La vida está llena de los fragmentos del evangelio que se escucharán en estos días. Si prestamos atención nos descubriremos en ellos y podremos descubrir a otros, podremos encontrar nuestro lugar en medio del pueblo crucificado, como le llamaba Ignacio Ellacuría S.J. Estamos tan acostumbrados a ver al crucificado en las iglesias, o colgando en las medallitas de las cadenas, que se nos ha hecho costumbre y podemos caer en la terrible tentación de ignorar la cruz.
La tentación de escapar de la cruz, como lo quiere uno de los crucificados al lado de Jesús, la tenemos todos. Lamentablemente, caemos en ella todos los días cuando acogemos falsos paraísos a los que se llega ignorando las situaciones infernales que sufren tantas personas. ¿A título de qué preocuparse por el bien común cuando el ambiente proclama que cada uno se construya su pequeño paraíso a la medida? ¿Será que el paraíso es resignarse, hacer cada uno lo que buenamente pueda, sin apostar por un futuro común? ¿O acaso el que cada uno se preocupe de sí mismo como si el dolor de otro fuera ajeno, es la carcoma que nos está destruyendo sin que nos demos cuenta?
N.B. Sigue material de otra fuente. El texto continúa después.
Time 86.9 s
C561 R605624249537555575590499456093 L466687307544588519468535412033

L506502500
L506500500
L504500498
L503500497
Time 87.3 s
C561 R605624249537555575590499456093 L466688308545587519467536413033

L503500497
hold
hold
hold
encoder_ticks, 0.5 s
Los periodistas mencionados anteriormente han comentado durante toda la semana la urgente necesidad de reconocer en los reclusos de La Victoria, su condición de personas. Al escucharlos, yo rememoraba el pasaje de los dos ladrones crucificados junto a Jesús. De alguna manera, sus comentarios me han estado invitando a pedirle a Dios en esta Semana Santa que me conceda la compasión capaz de alcanzar tanto a las víctimas como a los victimarios, de imaginar lo que han tenido que vivir las personas encarceladas en La Victoria, incluso antes de llegar allí.
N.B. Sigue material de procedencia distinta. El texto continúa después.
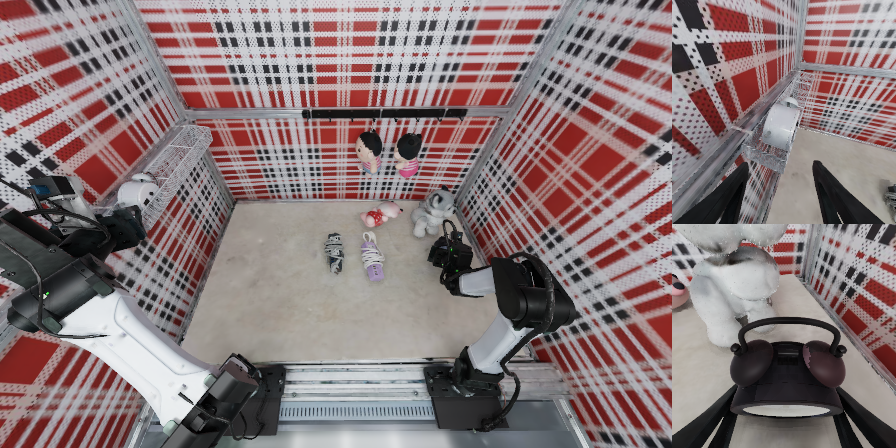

Escuchando a Edith, a Indhira y a German en aquel programa de El Día, las declaraciones de la señora Aracelis que contaba sobre sus frustradas esperanzas de que el Estado la ayudaría a encauzar a su hijo por el camino del estudio y el trabajo honrado, me preguntaba si todavía se puede soñar con un futuro mejor para las personas que están en los márgenes de la sociedad, incluyendo los prisioneros. La respuesta me llegó por WhatsApp en unas fotos de voluntarios y voluntarias conversando fraternalmente con líderes comunitarios del sector Los Guandules sobre los sueños que tienen de vivir en un mejor país. ¡Si, podemos seguir soñando!. Hay muchas personas que, ayudando a otros a cargar tantas cruces, buscan “en todo amar y servir”.
Vivimos en medio de mucha gente buena, testigos creíbles de la vida que brota de la cruz del servicio desinteresado; personas que luchan por el bien, que tratan de ser honestas, que tienen relaciones más fraternas, que intentan hacer de su vida —con sus dones y talentos— una donación que alivie los sufrimientos de los demás. Puede que esas personas sean irrelevantes para muchos por considerarlos aburridos, porque parecen preferir ocupar tiempo, esfuerzos y recursos en asuntos sin relevancia para las páginas sociales, la publicidad o el mercadeo, en lugar de alimentar sus egos con encuentros deslumbrantes y vistosos. Puede incluso que no nos demos cuenta, pero esas personas que sienten el dolor de los últimos de este mundo, son los que bajan de la cruz a los crucificados de hoy y dan testimonio de la resurrección.
Son ellos, con su mirada bondadosa, con sus palabras de denuncia, con sus acciones generosas, los que nos recuerdan que no es la tortura padecida en la cruz lo que nos salva. Es el amor con que se vive cada día, lo que permite que de la cruz brote alguna victoria para la humanidad.